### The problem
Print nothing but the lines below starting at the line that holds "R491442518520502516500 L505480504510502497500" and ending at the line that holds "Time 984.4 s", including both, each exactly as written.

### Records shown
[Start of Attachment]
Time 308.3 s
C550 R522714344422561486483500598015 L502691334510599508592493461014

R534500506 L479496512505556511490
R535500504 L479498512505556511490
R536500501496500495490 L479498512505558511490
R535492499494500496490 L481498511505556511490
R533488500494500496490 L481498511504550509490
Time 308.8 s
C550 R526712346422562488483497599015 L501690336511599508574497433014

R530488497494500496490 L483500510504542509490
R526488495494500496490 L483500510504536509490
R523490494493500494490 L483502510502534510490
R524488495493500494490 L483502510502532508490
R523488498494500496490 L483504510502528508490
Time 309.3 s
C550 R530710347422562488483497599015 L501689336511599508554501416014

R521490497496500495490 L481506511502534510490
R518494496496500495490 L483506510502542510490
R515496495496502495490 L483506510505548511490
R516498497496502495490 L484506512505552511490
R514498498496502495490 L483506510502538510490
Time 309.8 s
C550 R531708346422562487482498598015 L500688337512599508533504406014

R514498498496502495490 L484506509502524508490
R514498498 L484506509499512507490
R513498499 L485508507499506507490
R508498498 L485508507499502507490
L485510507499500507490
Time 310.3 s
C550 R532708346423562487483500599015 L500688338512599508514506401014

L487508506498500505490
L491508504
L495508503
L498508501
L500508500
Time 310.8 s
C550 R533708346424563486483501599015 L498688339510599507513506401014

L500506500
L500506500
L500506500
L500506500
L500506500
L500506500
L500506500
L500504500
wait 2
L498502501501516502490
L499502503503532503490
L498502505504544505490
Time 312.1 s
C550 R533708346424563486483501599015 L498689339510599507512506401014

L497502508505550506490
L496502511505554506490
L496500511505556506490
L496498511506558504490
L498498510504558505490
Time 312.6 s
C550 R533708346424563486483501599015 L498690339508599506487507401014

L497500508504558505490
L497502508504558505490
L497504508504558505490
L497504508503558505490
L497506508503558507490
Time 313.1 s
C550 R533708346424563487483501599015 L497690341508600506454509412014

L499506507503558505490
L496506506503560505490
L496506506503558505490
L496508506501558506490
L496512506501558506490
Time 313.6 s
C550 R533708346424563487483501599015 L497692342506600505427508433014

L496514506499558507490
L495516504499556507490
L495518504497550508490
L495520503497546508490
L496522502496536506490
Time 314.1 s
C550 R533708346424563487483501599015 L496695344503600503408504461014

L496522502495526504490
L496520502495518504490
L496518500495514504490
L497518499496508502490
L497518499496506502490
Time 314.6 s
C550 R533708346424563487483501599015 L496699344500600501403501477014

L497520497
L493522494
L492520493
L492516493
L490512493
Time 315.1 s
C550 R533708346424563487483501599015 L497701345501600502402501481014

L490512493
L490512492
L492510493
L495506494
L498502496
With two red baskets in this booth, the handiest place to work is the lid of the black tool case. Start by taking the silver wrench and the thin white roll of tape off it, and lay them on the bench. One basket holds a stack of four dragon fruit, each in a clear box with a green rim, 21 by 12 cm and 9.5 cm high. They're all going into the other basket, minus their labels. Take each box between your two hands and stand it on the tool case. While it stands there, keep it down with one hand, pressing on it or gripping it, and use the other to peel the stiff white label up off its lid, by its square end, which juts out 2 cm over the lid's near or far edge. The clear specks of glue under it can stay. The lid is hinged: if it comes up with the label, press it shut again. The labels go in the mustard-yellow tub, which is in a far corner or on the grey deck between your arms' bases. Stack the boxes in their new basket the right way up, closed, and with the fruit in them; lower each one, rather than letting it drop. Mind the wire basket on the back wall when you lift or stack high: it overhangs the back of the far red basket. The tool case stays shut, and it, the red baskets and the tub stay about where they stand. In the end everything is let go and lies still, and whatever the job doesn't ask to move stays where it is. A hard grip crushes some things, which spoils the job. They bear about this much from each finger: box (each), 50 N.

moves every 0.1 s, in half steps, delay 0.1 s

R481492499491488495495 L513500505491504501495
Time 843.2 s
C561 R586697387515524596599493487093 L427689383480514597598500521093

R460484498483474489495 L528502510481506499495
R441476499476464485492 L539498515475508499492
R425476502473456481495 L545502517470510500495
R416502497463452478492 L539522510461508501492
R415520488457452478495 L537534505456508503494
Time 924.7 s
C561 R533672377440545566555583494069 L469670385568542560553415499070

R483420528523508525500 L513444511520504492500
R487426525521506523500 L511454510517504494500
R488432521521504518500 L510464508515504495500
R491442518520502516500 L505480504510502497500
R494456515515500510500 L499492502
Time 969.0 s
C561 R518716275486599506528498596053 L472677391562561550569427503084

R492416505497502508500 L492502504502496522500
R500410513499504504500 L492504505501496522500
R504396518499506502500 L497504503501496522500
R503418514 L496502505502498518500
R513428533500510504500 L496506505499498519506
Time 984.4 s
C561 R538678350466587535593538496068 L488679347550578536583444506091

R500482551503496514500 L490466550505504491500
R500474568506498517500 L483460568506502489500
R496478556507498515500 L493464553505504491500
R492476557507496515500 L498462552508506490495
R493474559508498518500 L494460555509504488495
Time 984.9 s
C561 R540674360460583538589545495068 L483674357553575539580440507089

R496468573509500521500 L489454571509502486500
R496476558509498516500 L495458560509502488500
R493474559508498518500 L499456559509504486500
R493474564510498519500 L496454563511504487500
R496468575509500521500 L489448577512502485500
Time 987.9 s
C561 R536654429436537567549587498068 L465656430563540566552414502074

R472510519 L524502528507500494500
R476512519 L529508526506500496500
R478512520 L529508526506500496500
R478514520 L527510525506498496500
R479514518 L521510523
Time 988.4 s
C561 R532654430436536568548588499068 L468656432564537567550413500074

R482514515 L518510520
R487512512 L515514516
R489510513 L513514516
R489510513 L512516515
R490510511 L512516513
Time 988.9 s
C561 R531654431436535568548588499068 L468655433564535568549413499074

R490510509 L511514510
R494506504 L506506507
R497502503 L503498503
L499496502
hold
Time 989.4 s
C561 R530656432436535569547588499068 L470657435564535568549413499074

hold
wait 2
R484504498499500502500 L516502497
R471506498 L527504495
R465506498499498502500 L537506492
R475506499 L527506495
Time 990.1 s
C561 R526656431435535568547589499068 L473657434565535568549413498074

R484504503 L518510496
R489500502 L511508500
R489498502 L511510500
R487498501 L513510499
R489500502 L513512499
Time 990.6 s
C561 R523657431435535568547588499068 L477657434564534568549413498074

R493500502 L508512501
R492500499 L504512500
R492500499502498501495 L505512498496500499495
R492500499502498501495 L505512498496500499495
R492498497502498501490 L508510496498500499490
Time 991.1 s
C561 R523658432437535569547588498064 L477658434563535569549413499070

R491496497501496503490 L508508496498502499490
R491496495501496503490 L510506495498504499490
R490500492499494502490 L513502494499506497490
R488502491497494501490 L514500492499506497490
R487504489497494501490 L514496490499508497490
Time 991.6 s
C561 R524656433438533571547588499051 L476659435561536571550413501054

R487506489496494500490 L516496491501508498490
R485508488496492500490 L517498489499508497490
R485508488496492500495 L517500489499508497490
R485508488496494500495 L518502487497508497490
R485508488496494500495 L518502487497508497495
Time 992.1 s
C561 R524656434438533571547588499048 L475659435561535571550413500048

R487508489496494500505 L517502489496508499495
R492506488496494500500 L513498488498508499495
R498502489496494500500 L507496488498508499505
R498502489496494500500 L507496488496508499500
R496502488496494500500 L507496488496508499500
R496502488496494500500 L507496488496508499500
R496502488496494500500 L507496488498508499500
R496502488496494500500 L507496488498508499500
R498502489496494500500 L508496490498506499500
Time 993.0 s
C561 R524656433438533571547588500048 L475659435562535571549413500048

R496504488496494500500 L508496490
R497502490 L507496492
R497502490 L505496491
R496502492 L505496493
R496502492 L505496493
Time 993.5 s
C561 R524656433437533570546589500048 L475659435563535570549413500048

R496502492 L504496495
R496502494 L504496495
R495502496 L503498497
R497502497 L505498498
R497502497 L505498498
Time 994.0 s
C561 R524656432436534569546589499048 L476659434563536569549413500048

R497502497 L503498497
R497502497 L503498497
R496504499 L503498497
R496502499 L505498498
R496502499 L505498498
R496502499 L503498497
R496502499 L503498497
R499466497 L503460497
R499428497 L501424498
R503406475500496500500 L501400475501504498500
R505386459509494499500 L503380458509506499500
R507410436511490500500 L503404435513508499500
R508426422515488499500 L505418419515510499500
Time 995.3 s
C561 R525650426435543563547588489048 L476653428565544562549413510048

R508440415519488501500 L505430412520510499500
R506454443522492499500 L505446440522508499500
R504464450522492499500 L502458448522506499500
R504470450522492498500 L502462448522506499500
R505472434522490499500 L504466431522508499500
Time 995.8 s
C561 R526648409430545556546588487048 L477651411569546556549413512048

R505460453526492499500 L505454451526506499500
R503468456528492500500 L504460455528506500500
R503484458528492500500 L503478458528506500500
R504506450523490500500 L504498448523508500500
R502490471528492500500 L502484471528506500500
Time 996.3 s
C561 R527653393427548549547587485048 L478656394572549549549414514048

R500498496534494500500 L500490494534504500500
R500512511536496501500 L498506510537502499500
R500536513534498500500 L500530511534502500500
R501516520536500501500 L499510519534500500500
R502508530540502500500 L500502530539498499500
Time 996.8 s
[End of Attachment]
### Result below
R491442518520502516500 L505480504510502497500
R494456515515500510500 L499492502
Time 969.0 s
C561 R518716275486599506528498596053 L472677391562561550569427503084

R492416505497502508500 L492502504502496522500
R500410513499504504500 L492504505501496522500
R504396518499506502500 L497504503501496522500
R503418514 L496502505502498518500
R513428533500510504500 L496506505499498519506
Time 984.4 s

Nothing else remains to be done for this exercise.